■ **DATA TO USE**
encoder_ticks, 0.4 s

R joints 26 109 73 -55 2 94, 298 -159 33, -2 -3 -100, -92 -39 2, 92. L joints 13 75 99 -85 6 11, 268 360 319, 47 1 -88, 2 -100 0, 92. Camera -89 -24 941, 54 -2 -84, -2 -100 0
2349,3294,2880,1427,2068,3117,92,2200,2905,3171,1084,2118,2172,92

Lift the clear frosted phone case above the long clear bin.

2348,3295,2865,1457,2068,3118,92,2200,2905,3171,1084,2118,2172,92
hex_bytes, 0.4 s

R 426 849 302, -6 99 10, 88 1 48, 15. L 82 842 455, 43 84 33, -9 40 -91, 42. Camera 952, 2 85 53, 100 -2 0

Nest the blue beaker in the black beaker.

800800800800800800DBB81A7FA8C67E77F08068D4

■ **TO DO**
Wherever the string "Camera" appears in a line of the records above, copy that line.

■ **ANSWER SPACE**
R joints 26 109 73 -55 2 94, 298 -159 33, -2 -3 -100, -92 -39 2, 92. L joints 13 75 99 -85 6 11, 268 360 319, 47 1 -88, 2 -100 0, 92. Camera -89 -24 941, 54 -2 -84, -2 -100 0
R 426 849 302, -6 99 10, 88 1 48, 15. L 82 842 455, 43 84 33, -9 40 -91, 42. Camera 952, 2 85 53, 100 -2 0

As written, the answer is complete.